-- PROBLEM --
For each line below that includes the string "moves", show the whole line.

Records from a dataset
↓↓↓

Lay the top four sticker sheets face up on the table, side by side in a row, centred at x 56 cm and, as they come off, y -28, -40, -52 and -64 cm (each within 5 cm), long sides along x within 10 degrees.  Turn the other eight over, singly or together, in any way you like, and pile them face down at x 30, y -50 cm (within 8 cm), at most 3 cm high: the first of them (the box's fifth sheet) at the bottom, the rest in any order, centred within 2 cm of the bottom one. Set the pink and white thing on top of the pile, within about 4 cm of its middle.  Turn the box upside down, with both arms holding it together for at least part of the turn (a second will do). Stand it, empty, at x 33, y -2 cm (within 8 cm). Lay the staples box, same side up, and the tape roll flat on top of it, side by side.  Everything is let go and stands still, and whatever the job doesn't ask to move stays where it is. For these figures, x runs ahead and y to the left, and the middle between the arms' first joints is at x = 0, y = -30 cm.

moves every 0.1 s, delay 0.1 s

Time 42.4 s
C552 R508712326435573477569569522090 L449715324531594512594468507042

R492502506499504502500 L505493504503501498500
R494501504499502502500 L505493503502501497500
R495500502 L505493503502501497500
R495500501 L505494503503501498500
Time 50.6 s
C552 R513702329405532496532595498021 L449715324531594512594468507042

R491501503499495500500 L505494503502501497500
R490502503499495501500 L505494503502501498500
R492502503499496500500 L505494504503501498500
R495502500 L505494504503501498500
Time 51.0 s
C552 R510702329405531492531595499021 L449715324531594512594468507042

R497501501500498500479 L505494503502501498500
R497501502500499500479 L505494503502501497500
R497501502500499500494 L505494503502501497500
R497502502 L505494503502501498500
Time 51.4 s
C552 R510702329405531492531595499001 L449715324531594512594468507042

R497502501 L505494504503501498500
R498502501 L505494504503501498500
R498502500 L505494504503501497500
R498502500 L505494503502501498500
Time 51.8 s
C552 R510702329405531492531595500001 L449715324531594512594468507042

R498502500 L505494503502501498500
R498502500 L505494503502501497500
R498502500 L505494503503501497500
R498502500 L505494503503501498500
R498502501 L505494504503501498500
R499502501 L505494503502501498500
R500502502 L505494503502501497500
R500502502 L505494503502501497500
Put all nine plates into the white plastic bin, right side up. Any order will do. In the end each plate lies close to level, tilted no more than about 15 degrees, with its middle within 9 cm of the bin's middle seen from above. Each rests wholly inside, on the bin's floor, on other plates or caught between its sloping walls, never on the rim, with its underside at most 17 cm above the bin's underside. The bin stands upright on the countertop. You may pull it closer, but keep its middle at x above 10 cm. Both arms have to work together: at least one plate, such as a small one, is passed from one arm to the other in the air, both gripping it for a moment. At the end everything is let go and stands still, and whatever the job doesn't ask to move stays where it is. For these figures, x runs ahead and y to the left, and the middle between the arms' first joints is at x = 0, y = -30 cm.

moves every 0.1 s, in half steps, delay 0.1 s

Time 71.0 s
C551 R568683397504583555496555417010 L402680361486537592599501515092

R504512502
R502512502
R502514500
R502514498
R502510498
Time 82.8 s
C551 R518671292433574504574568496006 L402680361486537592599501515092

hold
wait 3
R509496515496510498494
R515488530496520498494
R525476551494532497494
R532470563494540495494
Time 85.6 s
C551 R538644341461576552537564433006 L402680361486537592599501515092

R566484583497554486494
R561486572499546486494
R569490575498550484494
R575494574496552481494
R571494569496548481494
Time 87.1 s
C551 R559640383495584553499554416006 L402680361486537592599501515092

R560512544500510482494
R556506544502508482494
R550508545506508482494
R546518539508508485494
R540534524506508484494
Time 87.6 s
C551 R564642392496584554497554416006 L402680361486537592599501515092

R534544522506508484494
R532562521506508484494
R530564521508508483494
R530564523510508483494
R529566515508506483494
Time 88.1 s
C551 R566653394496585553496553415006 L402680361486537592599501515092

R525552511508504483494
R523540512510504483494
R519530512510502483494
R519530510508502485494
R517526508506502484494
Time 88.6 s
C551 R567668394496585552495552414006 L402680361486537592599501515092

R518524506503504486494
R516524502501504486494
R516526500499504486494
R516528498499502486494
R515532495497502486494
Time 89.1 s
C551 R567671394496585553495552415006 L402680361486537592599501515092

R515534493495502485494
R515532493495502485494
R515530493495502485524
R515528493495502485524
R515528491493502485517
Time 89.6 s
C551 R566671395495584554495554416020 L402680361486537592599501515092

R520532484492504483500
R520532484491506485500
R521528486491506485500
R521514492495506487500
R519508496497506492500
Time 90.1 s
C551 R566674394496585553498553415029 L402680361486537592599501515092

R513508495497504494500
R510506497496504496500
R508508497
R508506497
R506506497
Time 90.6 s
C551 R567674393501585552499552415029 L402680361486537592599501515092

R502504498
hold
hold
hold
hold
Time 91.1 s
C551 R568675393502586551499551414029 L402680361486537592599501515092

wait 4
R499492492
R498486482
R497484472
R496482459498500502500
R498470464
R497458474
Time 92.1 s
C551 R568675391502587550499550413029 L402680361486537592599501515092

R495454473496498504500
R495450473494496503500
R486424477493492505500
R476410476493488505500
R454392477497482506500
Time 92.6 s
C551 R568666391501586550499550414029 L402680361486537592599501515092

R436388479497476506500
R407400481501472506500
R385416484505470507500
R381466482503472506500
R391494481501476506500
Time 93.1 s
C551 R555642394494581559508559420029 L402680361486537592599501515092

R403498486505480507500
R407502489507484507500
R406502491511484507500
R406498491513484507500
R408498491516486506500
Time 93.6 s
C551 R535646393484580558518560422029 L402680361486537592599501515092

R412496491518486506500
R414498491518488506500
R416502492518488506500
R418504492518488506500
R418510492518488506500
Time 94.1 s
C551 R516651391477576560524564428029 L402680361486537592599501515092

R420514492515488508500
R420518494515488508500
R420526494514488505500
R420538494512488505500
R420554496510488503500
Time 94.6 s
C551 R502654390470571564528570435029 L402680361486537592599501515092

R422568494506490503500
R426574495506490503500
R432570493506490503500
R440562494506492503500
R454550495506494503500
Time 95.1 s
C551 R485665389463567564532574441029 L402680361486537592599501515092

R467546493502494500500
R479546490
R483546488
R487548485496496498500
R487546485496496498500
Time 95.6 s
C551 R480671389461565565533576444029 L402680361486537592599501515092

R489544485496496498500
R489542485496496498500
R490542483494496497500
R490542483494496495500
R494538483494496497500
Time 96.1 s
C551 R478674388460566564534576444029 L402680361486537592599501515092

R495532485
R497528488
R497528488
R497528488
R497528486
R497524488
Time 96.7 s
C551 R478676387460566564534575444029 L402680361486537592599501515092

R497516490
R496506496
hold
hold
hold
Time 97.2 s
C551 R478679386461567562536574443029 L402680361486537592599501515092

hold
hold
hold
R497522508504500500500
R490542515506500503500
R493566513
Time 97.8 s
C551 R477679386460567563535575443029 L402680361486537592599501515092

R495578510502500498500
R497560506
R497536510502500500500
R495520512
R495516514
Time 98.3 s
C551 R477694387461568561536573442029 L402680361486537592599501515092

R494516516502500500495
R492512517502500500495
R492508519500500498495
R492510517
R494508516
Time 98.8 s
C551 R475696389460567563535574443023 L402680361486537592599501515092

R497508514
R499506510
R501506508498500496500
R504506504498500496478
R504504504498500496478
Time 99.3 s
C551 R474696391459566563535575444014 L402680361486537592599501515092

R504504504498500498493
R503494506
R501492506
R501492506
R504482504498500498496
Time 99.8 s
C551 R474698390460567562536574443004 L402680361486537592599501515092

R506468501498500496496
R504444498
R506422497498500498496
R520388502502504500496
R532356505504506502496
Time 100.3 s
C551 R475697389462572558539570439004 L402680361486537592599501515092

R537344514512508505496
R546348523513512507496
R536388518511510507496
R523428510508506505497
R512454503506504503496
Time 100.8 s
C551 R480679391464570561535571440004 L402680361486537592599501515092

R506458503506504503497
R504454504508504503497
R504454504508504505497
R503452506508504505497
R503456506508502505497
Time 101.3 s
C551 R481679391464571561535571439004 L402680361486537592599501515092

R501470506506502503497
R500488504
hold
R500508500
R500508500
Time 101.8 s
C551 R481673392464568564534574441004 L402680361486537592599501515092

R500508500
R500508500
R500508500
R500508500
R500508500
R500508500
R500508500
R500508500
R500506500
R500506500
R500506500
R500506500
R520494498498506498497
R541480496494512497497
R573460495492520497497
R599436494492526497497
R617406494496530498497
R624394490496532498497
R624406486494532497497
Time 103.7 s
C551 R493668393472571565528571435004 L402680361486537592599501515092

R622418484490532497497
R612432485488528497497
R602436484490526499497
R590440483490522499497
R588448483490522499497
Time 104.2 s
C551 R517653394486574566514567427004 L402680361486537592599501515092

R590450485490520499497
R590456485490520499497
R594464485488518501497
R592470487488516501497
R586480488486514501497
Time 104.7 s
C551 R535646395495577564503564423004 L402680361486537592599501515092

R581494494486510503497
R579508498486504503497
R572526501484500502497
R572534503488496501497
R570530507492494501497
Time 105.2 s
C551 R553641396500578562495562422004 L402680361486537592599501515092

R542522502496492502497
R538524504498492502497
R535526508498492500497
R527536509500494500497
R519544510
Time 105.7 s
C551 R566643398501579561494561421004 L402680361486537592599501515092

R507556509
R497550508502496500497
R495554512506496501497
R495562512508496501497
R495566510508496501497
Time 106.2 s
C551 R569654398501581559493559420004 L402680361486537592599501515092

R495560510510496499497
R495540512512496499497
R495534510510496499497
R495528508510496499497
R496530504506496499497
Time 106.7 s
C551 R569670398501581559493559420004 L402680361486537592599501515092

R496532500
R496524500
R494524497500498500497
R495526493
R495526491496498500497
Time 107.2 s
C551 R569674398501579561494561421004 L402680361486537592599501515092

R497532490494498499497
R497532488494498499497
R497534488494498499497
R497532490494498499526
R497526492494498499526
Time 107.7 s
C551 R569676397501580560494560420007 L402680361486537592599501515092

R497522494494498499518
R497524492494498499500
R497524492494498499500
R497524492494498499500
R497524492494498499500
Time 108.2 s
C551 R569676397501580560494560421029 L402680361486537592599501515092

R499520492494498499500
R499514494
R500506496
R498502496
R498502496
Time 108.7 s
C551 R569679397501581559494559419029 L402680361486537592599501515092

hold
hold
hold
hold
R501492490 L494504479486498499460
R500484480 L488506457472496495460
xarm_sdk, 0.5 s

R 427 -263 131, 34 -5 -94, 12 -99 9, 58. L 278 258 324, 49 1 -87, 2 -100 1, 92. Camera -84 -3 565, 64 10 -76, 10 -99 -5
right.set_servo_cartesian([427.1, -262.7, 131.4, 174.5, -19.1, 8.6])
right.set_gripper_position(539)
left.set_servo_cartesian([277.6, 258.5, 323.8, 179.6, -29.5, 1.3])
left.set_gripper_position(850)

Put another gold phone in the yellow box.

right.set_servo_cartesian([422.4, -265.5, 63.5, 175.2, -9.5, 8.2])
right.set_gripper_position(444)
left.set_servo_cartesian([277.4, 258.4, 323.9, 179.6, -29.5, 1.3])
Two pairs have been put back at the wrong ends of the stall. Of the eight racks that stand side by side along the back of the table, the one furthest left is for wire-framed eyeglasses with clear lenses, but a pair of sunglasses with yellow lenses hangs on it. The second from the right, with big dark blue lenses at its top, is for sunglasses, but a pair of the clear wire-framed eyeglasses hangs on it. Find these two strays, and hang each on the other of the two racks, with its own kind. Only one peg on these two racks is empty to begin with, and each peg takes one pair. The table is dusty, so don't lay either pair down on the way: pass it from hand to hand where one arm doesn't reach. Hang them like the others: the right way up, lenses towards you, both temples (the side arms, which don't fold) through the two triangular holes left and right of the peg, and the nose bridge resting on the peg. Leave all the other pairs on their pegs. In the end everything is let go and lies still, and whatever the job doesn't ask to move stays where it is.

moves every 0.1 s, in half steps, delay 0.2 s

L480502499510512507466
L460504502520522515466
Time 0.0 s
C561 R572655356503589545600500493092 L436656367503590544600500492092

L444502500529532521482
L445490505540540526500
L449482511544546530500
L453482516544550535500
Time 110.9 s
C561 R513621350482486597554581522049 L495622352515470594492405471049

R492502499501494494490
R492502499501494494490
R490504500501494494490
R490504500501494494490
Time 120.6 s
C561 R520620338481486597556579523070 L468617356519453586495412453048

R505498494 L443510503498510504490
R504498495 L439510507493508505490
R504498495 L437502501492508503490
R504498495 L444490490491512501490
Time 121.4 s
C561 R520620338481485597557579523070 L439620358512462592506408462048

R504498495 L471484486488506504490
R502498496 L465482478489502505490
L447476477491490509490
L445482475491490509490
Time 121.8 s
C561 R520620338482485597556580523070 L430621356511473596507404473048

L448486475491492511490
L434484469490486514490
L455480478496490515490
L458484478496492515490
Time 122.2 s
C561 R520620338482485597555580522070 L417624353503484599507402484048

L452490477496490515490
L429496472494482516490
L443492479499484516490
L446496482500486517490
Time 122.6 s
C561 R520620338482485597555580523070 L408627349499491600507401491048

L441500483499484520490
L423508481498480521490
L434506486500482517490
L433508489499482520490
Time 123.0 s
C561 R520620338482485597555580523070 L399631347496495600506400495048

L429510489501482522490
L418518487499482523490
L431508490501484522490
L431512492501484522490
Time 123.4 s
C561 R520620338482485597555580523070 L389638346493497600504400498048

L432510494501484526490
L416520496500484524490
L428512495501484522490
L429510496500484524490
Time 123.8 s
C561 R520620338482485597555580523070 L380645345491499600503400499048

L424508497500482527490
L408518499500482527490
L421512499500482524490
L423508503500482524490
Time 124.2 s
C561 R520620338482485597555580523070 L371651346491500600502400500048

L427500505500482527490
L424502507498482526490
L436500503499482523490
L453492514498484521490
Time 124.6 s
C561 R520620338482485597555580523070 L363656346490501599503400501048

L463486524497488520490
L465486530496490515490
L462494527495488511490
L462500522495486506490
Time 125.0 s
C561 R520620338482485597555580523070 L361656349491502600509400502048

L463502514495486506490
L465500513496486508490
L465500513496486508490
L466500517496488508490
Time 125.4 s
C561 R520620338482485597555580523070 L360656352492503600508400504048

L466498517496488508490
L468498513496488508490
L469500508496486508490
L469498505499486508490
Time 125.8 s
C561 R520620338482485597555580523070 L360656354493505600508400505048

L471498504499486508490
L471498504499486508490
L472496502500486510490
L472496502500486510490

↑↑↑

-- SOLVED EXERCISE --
moves every 0.1 s, delay 0.1 s
moves every 0.1 s, in half steps, delay 0.1 s
moves every 0.1 s, in half steps, delay 0.2 s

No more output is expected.